Bei großen Veranstaltungen fallen laut FAZ rund zwölf Tonnen Abfall an, überwiegend Spanholzplatten. Die Messe verfügt über einen eigenen Messebau-Bereich mit nachhaltigem, wiederverwendbarem Standmaterial. Eine verpflichtende Nutzung sei jedoch wettbewerbsrechtlich heikel; außerdem würden für größere Mengen zusätzliche Lagerflächen und Transporte benötigt.

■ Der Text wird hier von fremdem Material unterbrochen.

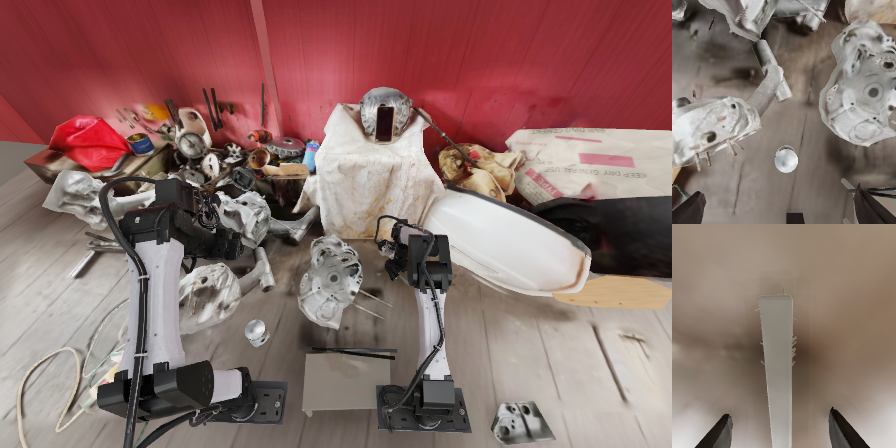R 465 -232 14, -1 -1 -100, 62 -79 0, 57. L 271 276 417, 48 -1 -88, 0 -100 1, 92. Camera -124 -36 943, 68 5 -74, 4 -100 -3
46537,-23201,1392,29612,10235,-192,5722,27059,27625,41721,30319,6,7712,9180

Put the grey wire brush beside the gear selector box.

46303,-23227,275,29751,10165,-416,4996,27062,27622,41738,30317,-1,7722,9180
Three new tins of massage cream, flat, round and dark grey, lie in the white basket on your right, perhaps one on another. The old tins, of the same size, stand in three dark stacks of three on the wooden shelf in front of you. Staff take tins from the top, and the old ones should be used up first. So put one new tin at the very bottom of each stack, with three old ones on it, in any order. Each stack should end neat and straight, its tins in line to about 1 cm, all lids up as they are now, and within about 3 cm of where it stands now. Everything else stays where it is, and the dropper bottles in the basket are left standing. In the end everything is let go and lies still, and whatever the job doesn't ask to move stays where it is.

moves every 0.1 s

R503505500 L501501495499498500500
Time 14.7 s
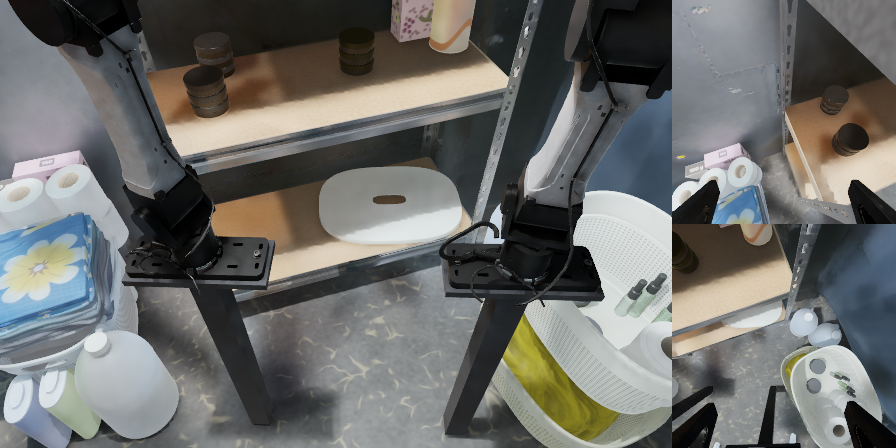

Auch der Wasserverbrauch stellt die Messe vor Herausforderungen. Die Wasserleitungen müssen regelmäßig gespült werden, selbst wenn keine Veranstaltung stattfindet. Eine Chlorierung wurde wegen der Nutzung des Wassers als Trinkwasser nicht gewählt; Regenauffangbecken seien praktisch nur bei Neubauten umsetzbar.

Ein weiterer wesentlicher Faktor für die Klimabilanz ist die An- und Abreise von Ausstellern und Besuchern. Ob Waren per Schiff oder Luftfracht nach Frankfurt transportiert werden, mache beim CO₂-Ausstoß einen gewaltigen Unterschied. Die Erhebung dieser Daten sei jedoch mit erheblichen methodischen Problemen verbunden.

Seit 2019 bezieht die Messe Ökostrom und erzeugt einen Teil selbst. Auf dem Dach der Halle 12 und auf den Verbindungsstegen wurden Solaranlagen installiert. Weitere Hallen kommen nach Angaben der Geschäftsführerin wegen Statik, Architektur oder Einsprüchen des Flughafens wegen starker Spiegelung nicht infrage.

Zwei Drittel der Mitarbeitenden kommen zu Fuß, mit dem Rad oder dem ÖPNV zur Arbeit. Die Dienstwagenrichtlinie schreibt mindestens Hybridfahrzeuge vor, und bei Inlandsdienstreisen soll nach Möglichkeit die Bahn genutzt werden. In der Kantine gibt es täglich vegetarische und zwei Mal in der Woche vegane Gerichte.

„Kein Greenwashing – dafür ehrliche Schritte.“

Infobox: Die Messe Frankfurt strebt Klimaneutralität bis 2040 an. Der Eigenverbrauch der Hallen und Außenanlagen wurde um gut 20 Prozent gesenkt, zugleich fallen bei großen Veranstaltungen rund zwölf Tonnen Abfall an.

Calvià und Meliá starten Wassermanagement-Projekt auf Mallorca

Quelle: fvw|TravelTalk

Die Gemeinde Calvià im Südwesten Mallorcas und Meliá Hotels International arbeiten gemeinsam mit Veolia an einem Projekt für nachhaltiges Wassermanagement. Veolia ist dabei als Unternehmen für Wasseraufbereitung und Energiegewinnung beteiligt.

Weitere Einzelheiten zum Umfang, zu konkreten Maßnahmen oder zu messbaren Ergebnissen des Projekts enthält die bereitgestellte Quelle nicht.

Infobox: Calvià, Meliá Hotels International und Veolia bündeln ihre Kräfte für nachhaltiges Wassermanagement auf Mallorca.